The problem is that the current C standard is that of 1999 (C99) - which is not yet officially part of the C++ standard (AFAIK)(*). That means that many of the "nicer" features of C99 (long long int, stdint.h, ...), while supported by many C++ compilers, are not strictly compliant.
"Portable" C means something else entirely, and has little to do with official ISO/ANSI standards. It means that your code does not make assumptions on the host environment. (The size of int, endianess, non-standard functions or errno numbers, stuff like that.)
From a coding style guide I once wrote for a cross-platform project:
Cross-Platform DNA (Do Not Assume)
There are no native datatypes. The only datatypes you might use are those declared in the standard library.

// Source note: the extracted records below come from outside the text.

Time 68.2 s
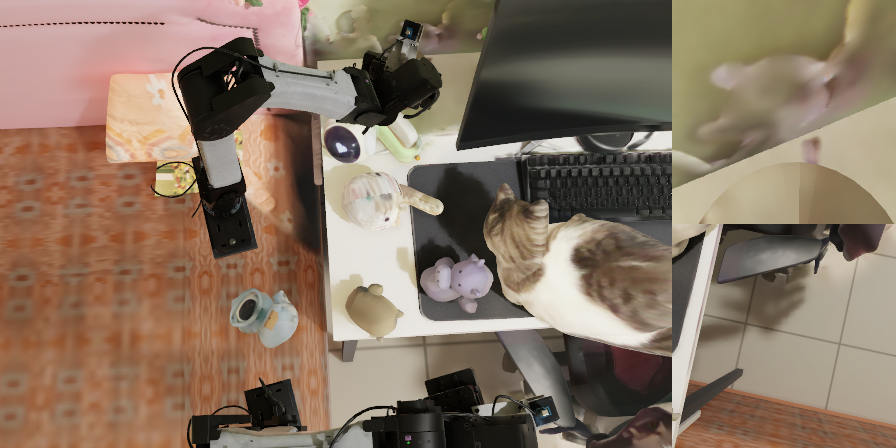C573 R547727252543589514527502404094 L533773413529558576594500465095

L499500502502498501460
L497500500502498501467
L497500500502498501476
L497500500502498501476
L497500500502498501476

char, short, int and long are of different size each, just like float, double, and long double.
int is not 32 bits.
char is neither signed nor unsigned.
char cannot hold a number, only characters.
Casting a short type into a longer one (int -> long) breaks alignment rules of the CPU.
int and int* are of different size.
int* and long* are of different size (as are pointers to any other datatype).
You do remember the native datatypes do not even exist?
'a' - 'A' does not yield the same result as 'z' - 'Z'.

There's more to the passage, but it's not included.